It’s hard to explain how they are used in ELI5 but in practice they are used in forms of geometry relating to like circles, angles, radii, and lengths as well as things that move in waves.

If you do certain math or physics you will end up needing to rely on these forms of geometry and it makes life a lot easy to start using imaginary numbers like coordinates, which we call “complex numbers”. So just you like say a point on a graph is located at (X,Y) coordinates, you might also describe a point on a graph as being 1+20*i.*

Imaginary numbers are what happens when you try to take the square root of a negative number – there is no real number, positive or negative, rational or irrational or integer or prime or any other classification, that will give you a negative number when you square it, because a negative number times a negative number *always* yields a positive result, therefore a negative number times *itself* will always yield a positive result.

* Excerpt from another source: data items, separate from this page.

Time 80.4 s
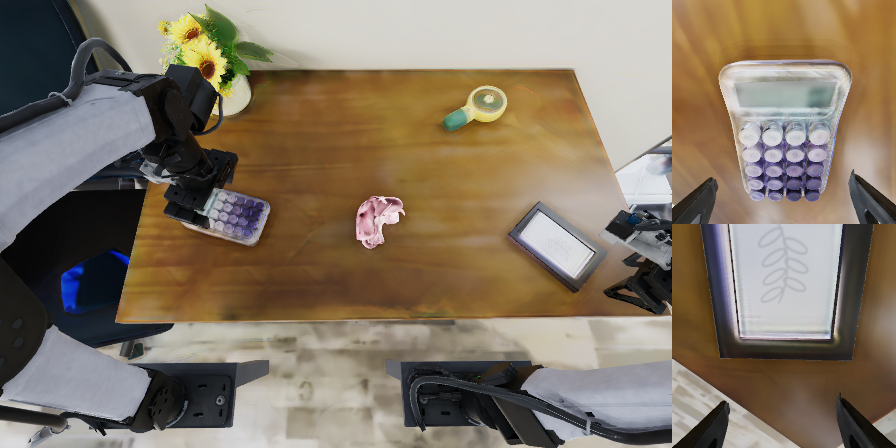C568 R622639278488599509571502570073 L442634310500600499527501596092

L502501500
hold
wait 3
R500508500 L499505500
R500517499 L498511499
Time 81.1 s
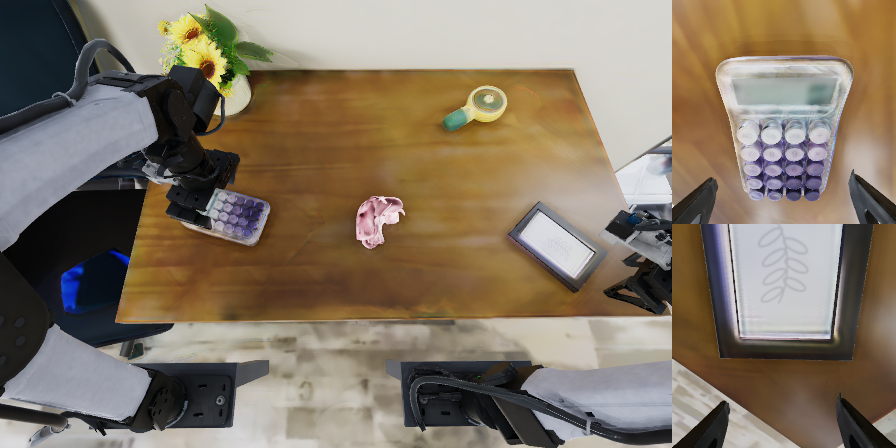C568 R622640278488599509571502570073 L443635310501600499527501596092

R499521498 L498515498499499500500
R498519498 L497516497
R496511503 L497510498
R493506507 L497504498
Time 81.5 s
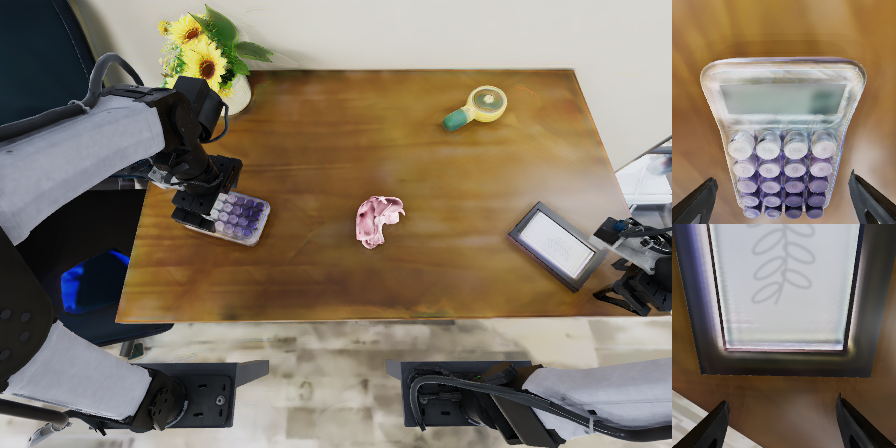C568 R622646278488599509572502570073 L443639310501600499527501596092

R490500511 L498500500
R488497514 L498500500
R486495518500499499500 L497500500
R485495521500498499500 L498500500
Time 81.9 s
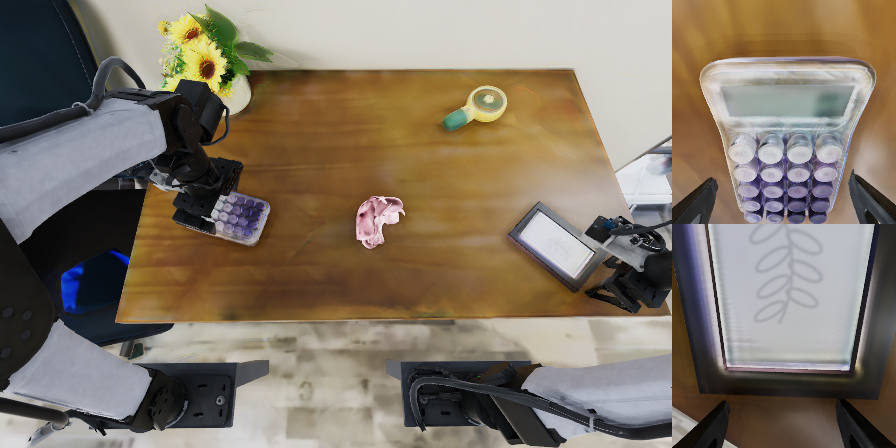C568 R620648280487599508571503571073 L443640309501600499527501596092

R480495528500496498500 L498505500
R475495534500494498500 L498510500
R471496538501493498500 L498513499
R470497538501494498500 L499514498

However, this was a problem when we ran into formulae that broke down when negative numbers were put in and used in a square root function, and there were practical situations where negative numbers in those cases were needed, so we worked around it with imaginary numbers.

An imaginary number is noted by the lower case “i”, and you treat this “i” as an algebraic variable (like the ubiquitous “x” that is used almost everywhere there isn’t another standard, or you need a second variable name) in almost every situation, except that i^2 = -1

A lot of mathematics started by asking “what if”.

About 500 years ago, some mathematicians started asking, “what if there was a square root of -1”?

They called this “imaginary” number *i* and tried doing calculations with it.

It turns out that it’s really useful and helpful to do it.

Basically, you start with a math problem. You assume *i* exists, and use that to do your calculations.

When you’re done, you ignore / throw away the imaginary part of the result. And amazingly, you get the right answer. And often you get there much *faster* and *easier* then if you assumed that imaginary numbers didn’t exist.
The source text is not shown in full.